Michelle Obama in Thom Browne on Monday (NICHOLAS KAMM/AFP/Getty Images)Michelle Obama is known for launching women's fashion trends worldwide, but it was menswear that served as inspiration for the first lady during Monday's daytime inaugural events.
Michelle's custom navy jacquard Thom Browne Coat and dress chosen to kick of the festivities in Washington took its cue from the fabric of a silk men's tie. Power ties of varying color, of course, are a trademark of her husband's first term.
"It's one of those moments when I just can't believe that happened," Browne told the New York Times' Eric Wilson. Known primarily for his suits, Browne was named GQ's Designer of the Year in the fall 2008, the same year as Obama's historical election to the presidency.
The first lady has been a fan of Browne's dress collections in recent months. She wore a custom gray dress with a black lace overlay in October, during the Democratic National Convention.
The decision to wear Browne was a win for Michelle on Monday, at least according to Twitter critics.
@FLOTUS SO CHIC in her #ThomBrowne navy coat," Elle's Joe Zee tweeted.
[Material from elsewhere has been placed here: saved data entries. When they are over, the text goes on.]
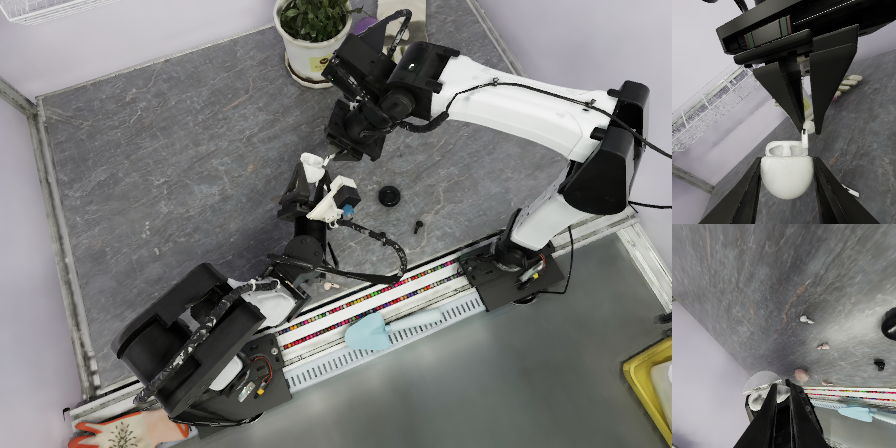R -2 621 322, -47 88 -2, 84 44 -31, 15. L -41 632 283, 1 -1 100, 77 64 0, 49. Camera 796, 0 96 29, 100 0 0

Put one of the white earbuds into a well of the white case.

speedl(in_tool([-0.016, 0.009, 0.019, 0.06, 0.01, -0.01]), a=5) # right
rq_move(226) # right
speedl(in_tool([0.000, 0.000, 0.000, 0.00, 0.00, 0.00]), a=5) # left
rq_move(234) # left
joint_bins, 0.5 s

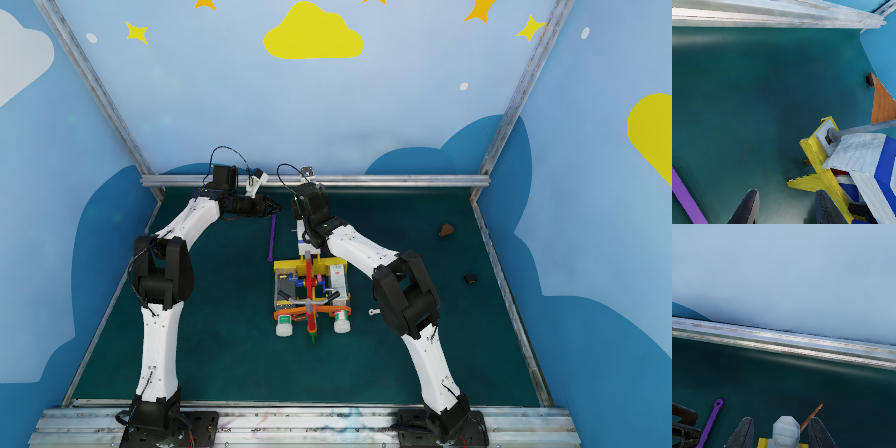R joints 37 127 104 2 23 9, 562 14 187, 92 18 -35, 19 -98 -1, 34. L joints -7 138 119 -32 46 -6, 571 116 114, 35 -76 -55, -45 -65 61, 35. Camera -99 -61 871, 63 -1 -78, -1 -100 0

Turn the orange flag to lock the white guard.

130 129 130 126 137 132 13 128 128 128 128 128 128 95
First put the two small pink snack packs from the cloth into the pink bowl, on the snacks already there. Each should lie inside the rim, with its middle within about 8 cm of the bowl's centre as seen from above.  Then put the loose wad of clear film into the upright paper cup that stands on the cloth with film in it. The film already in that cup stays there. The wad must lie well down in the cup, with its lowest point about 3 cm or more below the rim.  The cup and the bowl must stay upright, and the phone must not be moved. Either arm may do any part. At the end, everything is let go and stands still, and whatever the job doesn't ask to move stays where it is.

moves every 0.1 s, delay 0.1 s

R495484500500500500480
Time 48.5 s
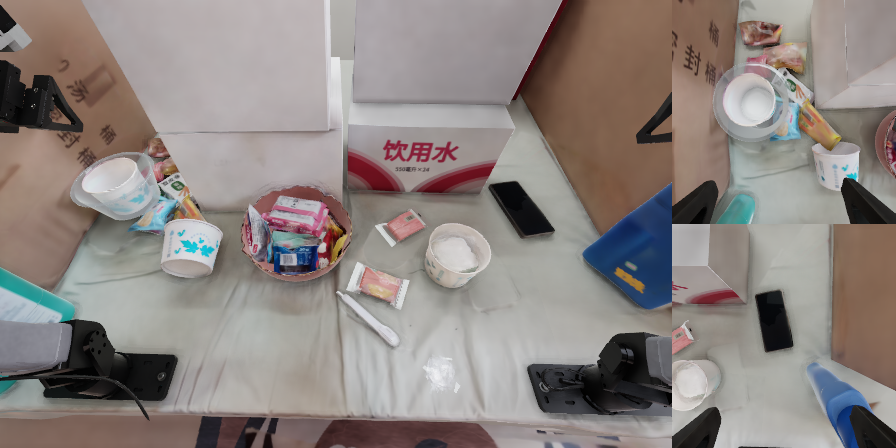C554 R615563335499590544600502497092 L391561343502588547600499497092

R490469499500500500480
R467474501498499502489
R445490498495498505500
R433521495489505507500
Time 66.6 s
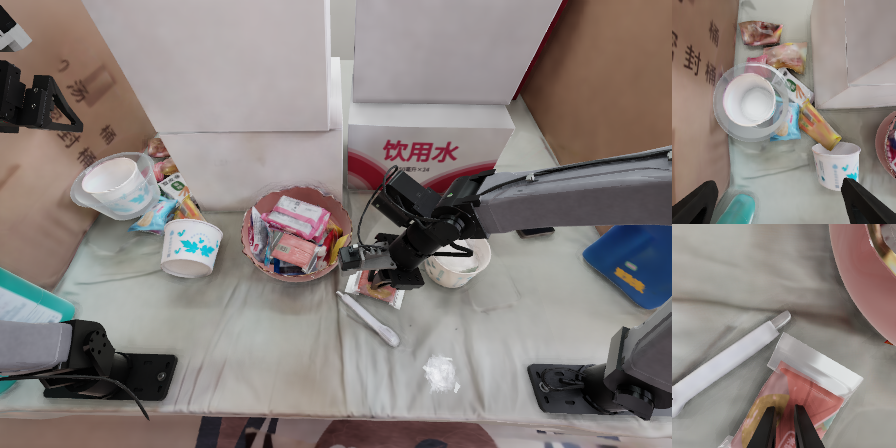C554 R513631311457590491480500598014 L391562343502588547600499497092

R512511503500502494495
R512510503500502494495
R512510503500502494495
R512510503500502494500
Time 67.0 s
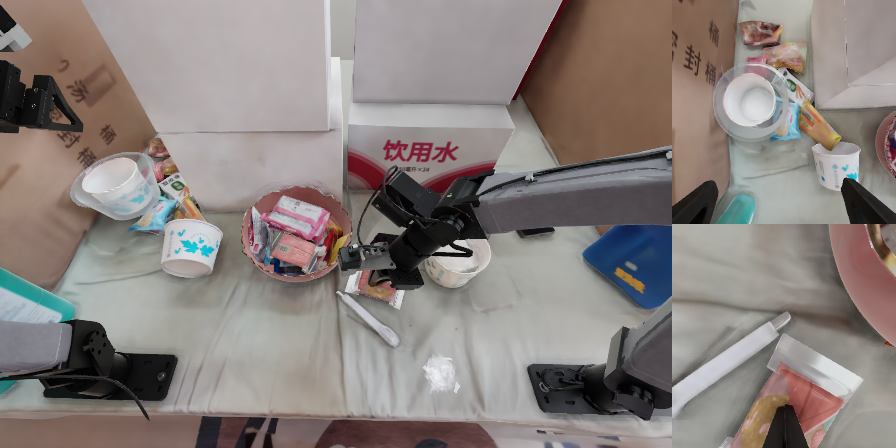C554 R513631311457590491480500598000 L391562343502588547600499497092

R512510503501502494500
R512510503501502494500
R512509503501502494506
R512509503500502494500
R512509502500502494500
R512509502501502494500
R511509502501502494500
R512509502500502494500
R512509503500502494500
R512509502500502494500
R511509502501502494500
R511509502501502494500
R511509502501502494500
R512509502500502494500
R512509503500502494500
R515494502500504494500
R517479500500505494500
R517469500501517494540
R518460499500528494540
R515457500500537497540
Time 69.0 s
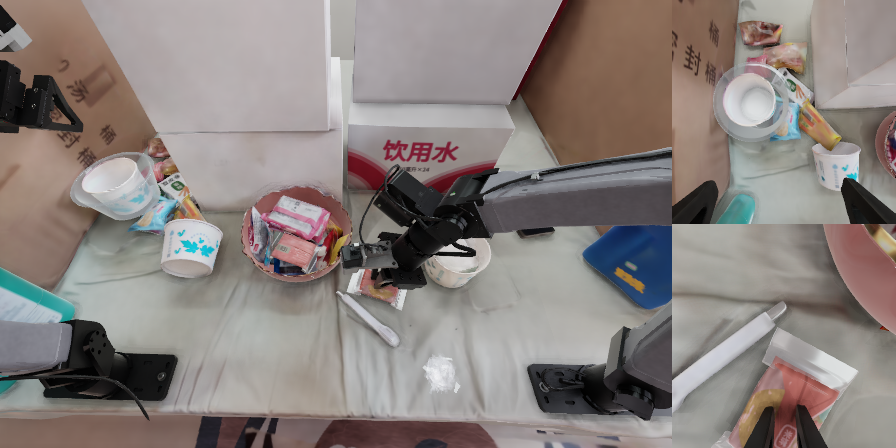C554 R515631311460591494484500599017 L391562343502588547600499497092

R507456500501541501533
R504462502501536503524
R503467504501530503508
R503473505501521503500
Sandra Bernhard called the coat "forward and brilliant." Supermodel Lily Aldridge tweeted simply, "gorgeous." And designer Christian Siriano proclaimed the first lady a fashion "legend."
"The response to her Thom Browne dress has been overwhelmingly positive, at least in the fashion community," Fashionista's Leah Chernikoff told Yahoo! Shine. "People are really happy she went with such a 'fashiony' designer."
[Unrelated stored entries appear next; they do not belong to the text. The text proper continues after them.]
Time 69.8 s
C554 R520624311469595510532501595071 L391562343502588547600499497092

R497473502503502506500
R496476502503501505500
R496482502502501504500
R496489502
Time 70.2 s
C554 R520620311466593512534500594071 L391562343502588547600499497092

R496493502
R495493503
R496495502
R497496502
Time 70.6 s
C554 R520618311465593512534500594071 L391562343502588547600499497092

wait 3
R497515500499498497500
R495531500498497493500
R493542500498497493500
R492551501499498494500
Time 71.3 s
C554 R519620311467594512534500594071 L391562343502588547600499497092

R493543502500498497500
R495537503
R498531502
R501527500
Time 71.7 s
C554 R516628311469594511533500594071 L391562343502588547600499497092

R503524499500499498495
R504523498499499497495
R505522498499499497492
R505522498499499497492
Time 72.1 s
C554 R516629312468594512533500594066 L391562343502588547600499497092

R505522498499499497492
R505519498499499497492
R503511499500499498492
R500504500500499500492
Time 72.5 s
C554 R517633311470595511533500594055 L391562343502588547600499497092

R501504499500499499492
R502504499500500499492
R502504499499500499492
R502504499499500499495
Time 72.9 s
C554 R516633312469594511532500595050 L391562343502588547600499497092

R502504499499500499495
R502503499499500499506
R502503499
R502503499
Browne can't take all the credit. Mrs. O also called on her own famously high-low fashion sensibilities, pairing her navy look with a belt and port-colored gloves from J. Crew.
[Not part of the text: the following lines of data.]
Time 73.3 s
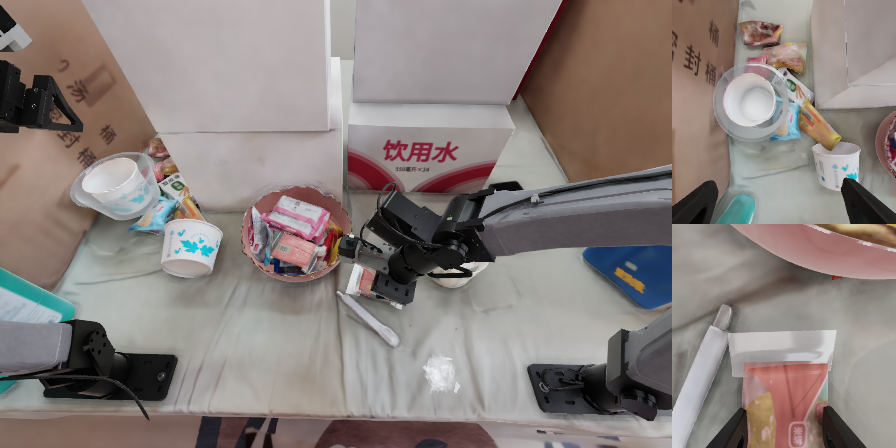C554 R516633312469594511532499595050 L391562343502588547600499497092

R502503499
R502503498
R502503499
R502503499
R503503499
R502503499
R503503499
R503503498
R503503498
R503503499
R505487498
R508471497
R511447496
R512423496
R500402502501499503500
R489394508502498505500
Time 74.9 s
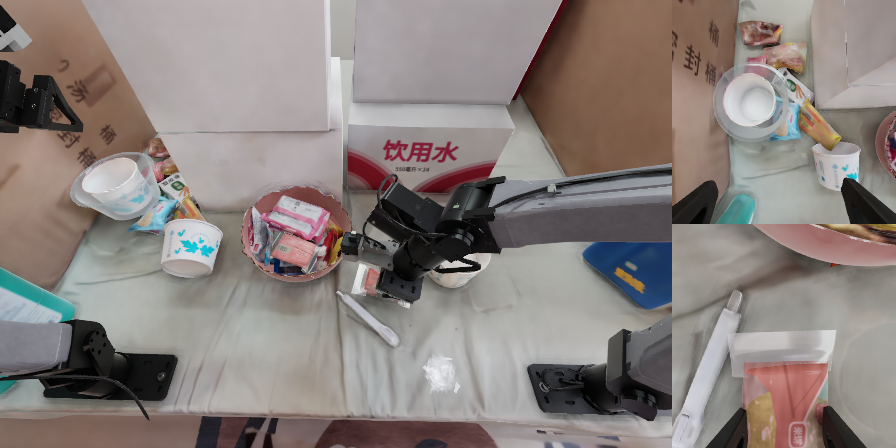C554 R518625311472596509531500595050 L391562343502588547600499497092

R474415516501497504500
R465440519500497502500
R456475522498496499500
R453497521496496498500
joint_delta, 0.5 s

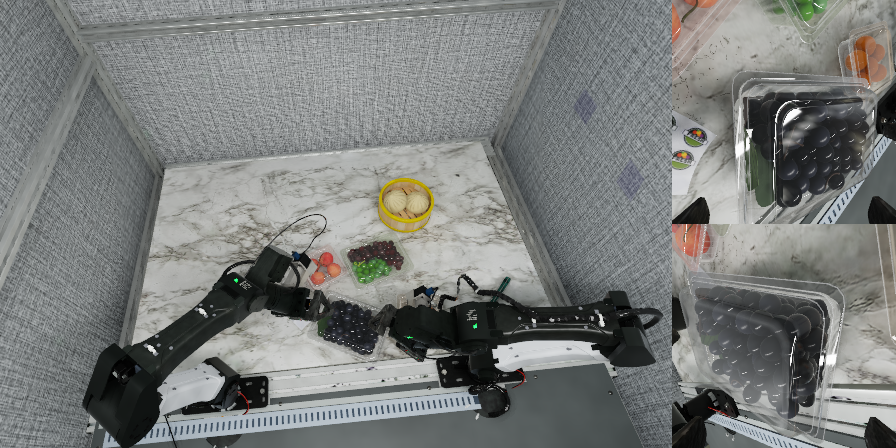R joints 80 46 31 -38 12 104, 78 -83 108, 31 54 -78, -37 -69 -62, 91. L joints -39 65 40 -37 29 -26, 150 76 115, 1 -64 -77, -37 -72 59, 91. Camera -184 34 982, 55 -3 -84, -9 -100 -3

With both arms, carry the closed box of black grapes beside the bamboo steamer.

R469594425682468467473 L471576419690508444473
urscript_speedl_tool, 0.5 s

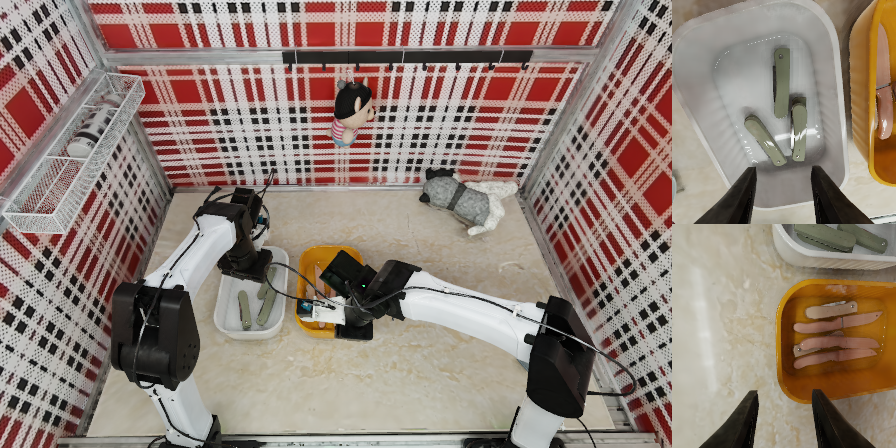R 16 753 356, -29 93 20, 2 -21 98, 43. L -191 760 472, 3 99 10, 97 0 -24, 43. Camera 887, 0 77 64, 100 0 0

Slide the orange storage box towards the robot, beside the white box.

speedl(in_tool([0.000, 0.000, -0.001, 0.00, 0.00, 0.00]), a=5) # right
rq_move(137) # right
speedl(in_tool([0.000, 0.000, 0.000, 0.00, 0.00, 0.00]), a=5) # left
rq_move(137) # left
The first family is Inaugural-chic. (NICHOLAS KAMM/AFP/Getty Images)
The First Lady has made the mass market brand an unofficial designer for the first family over the past four years. Colorful J.Crew coats and gloves kept Sasha and Malia Obama warm during their dad's swearing-in ceremony in 2009.
On Monday, Malia kept the tradition going, dressed in a purple J.Crew wool coat. Her sister Sasha broke the trend with a lavender Kate Spade coat and dress.
But in the days leading up to the inaugural events, all eyes have been on the First Lady, a style arbiter if there ever was one, after launching the career of young American designer Jason Wu four years ago at the Inaugural Ball. Speculation on her choice of designer this evening remains. But already another sartorial choice is making headlines. At Sunday's private swearing-in ceremony, Mrs. O chose a royal blue cardigan and dress by designer Reed Krakoff. Krakoff also provided Michelle's black suede boots and royal blue cardigan for Monday's post-inaugural luncheon.
Fashionista's Chernikoff called the decision to wear Krakoff "an interesting choice given that Ann Romney was criticized during the campaign for wearing Krakoff's $990 silk bird-print t-shirt."
Of course, this year her dresses are trumped by an even bigger style decision in recent days: those bangs. On Sunday Barack Obama referred to his wife's haircut as "the most significant event of this weekend." That was before Michelle's eye roll at the post-inaugural luncheon. Some looks you just can't plan.